L’esprit du Chevalier l’a séduite un moment.
D’un hommage éclatant, sa jeunesse étonnée
À le bien accueillir fut sans doute entraînée.
Se voir, à dix-sept ans, l’objet des tendres soins
Du héros de la cour, en avoir pour témoins
Cent femmes dont le cœur aspirait à la gloire
De voir leurs noms cités dans sa galante histoire,
L’emporter à leurs yeux !… Un triomphe si beau,
Des plus sages vraiment troublerait le cerveau.

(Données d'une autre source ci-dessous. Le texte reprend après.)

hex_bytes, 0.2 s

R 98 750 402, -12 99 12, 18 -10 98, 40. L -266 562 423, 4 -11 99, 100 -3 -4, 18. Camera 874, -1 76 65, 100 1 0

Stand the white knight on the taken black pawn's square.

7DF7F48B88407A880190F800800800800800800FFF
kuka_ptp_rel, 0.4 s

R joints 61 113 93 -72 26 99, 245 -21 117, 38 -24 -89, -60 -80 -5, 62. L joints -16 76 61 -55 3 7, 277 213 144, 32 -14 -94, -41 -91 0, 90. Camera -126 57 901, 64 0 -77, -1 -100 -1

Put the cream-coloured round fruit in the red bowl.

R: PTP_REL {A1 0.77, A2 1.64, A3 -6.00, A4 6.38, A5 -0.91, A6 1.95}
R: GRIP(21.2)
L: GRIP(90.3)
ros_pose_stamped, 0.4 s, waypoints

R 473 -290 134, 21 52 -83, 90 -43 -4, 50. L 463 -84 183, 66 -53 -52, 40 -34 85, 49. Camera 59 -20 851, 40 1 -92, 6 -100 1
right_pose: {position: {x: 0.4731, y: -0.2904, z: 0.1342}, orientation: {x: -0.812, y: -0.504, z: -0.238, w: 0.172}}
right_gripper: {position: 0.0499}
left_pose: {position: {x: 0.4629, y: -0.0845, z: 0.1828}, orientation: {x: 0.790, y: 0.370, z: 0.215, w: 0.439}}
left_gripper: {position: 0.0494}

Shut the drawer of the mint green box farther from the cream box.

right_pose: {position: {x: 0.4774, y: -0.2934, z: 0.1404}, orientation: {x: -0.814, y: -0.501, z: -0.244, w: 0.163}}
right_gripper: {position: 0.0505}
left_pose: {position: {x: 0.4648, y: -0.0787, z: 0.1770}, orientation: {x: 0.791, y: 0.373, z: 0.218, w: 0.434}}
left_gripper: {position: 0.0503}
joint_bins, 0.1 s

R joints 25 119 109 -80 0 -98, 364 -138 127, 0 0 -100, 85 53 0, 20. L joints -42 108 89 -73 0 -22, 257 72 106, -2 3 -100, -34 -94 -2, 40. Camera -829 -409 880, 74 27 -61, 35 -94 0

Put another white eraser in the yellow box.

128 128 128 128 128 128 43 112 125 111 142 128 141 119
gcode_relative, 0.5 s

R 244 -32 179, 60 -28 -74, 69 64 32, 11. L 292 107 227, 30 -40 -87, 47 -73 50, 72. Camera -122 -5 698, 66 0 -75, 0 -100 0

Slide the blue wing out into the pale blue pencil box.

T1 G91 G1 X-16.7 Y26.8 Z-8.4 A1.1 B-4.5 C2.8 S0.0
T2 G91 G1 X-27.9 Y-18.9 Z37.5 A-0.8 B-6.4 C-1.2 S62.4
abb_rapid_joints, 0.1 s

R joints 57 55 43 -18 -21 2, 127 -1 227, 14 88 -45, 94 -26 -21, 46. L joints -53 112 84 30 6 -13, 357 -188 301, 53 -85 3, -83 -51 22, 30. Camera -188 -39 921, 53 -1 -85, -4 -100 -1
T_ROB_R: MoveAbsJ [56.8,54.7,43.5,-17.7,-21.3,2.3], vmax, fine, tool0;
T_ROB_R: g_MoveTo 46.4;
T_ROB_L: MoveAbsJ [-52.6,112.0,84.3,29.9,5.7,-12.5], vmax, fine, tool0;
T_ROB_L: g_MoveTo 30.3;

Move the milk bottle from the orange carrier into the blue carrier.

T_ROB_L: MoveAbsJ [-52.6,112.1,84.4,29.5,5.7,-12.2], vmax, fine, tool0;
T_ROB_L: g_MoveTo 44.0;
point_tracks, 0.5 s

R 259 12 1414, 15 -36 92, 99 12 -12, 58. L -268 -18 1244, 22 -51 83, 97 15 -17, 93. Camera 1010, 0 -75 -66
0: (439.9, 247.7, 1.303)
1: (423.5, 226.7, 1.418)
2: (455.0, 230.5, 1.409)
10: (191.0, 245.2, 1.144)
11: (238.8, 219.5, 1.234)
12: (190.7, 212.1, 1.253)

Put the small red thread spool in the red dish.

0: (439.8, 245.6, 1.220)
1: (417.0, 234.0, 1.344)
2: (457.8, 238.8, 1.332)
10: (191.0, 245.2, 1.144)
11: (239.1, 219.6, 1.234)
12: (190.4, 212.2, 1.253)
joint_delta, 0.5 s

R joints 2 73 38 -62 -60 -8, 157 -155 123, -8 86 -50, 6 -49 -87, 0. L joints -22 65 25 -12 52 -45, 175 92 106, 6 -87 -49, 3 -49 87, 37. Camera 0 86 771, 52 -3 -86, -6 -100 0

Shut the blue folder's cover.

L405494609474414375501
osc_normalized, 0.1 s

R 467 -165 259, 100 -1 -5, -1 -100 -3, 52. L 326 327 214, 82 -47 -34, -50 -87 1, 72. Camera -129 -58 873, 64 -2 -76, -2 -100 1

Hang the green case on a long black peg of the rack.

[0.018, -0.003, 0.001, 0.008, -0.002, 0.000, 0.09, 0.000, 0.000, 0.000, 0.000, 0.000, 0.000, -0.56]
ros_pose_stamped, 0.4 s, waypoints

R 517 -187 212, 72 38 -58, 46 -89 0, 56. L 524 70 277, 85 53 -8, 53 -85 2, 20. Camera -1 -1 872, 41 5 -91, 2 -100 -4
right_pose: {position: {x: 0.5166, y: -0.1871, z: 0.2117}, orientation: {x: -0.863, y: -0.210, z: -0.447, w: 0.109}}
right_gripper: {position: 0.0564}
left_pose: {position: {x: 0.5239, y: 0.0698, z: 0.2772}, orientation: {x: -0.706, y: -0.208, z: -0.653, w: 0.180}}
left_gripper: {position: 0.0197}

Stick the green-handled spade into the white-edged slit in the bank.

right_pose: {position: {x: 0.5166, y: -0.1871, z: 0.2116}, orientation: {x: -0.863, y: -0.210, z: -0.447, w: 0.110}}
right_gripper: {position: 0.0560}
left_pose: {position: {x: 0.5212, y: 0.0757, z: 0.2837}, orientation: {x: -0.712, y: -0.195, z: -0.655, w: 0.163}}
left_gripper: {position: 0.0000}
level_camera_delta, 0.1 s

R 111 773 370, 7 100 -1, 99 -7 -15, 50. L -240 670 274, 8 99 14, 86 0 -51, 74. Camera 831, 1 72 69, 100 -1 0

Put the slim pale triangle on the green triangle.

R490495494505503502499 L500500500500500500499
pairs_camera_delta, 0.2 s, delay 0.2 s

Mais je connais Delphine, et je puis vous promettre
Qu’aux lois d’un tel amant bien loin de se soumettre,
Elle résistera sans efforts à ses vœux.
N’a-t-il pas des défauts qui frappent tous les yeux ?

MERVILLE.

Et voilà justement ce qui me désespère !
Je le craindrais bien moins s’il était plus sincère ;
Mais ce sont ses défauts qui le rendent charmant.